Potentially ideal contraceptive for men


Despite the fact that female contraceptive pills have been around since the middle of the last century, reliable male contraceptives, which are not condoms, have never seen the light of day ...

Creating male contraceptives is especially difficult, and so far we have had only a few safe and effective methods for delivering modified oral testosterone, all of which require men to consume certain doses several times a day. Unfortunately, the contraceptive industry has stopped at the fairer sex, while its products often cause unpleasant hormonal imbalances or invasive surgeries.

In order to stop all this, there was a collaboration between Chinese and American scientists who developed a contraceptive agent that they claim is reversible, non-hormonal and non-toxic, which proved to be equally accurate in tests performed on mice and primates.

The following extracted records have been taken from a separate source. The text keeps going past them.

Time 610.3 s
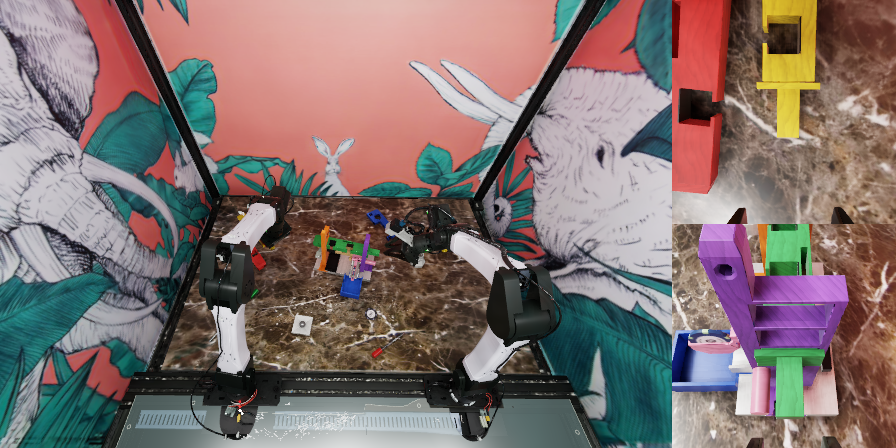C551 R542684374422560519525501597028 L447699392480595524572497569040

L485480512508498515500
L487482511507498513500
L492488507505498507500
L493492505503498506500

The new compound looks very promising and with extensive human trials can finally create a contraceptive solution for male disposables.

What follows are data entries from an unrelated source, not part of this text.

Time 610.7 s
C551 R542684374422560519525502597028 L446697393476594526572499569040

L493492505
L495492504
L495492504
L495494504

Tryptonide is still in the developmental stage and has been tested for contraceptive values ​​since the beginning of the millennium, when one study suggested that its composition directly reduces sperm production. Produced from the "wine of the god of thunder", the plant Tripterygium Wilfordii, the tryptonide contraceptive is a clinically relevant ingredient isolated from this plant. The composition of the plant includes triptolid, which has a potential use value in the treatment of kidney disease and pancreatic cancer, followed by triptolidenol, which scientists are investigating for its use in the fight against kidney cell cancer.

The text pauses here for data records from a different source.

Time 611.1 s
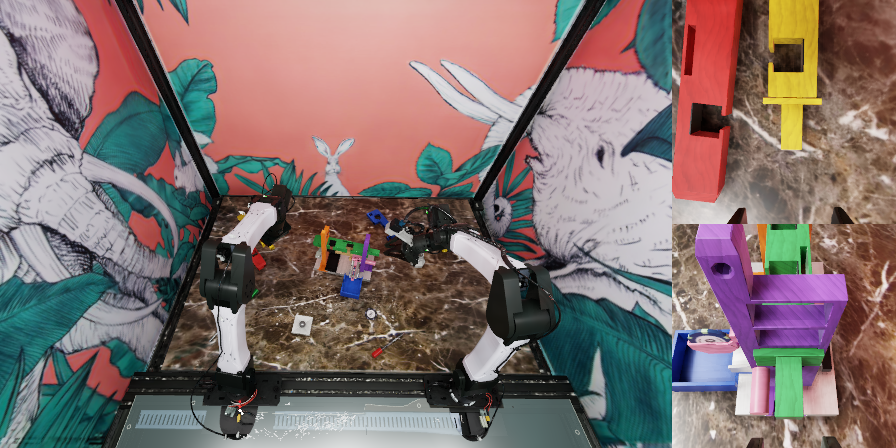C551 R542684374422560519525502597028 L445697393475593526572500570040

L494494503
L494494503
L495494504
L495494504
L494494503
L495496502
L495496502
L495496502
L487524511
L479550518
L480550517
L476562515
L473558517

The plant, the wine of the god of thunder, was first identified as a contraceptive after reports from 1993, in which it was announced that men who consumed it for other reasons drastically reduced the number of sperm, reduced their motility and deformed their shape. Since then, a number of isolated ingredients of this plant species have been carefully studied as male contraceptives. However, despite the reduction in sperm count in numerous clinical trials, certain isolates are highly toxic for use.

In the latest study, researchers tested tryptonide to get a definitive insight into the safety and efficacy of this ingredient in animal models. This study included mice and twelve adult specimens of male macaque monkeys. After a one-day dose of tryptonids, mice and monkeys eventually experienced 100% deformity of sperm between the third and fourth, and fifth and sixth weeks, respectively, which made them completely infertile. Fertility returned after dosing was stopped between the fourth and sixth week, suggesting that the content of this compound was reversible. Accompanying analyzes of vital organs proved that there are no side effects in animals, which makes tryptonide completely different from other plant isolates in overall toxicity.

Of course, research is still preliminarily based on the study of animals to prove the relevance of the compound, but soon the entire study will require refinement or continuation with human testing, before it is allowed. On the other hand, the result of this research offers hope to all who eagerly await a male contraceptive, either for the purpose of easing and removing the burden from women, or to enable the safety of almost complete protection, without the use of condoms.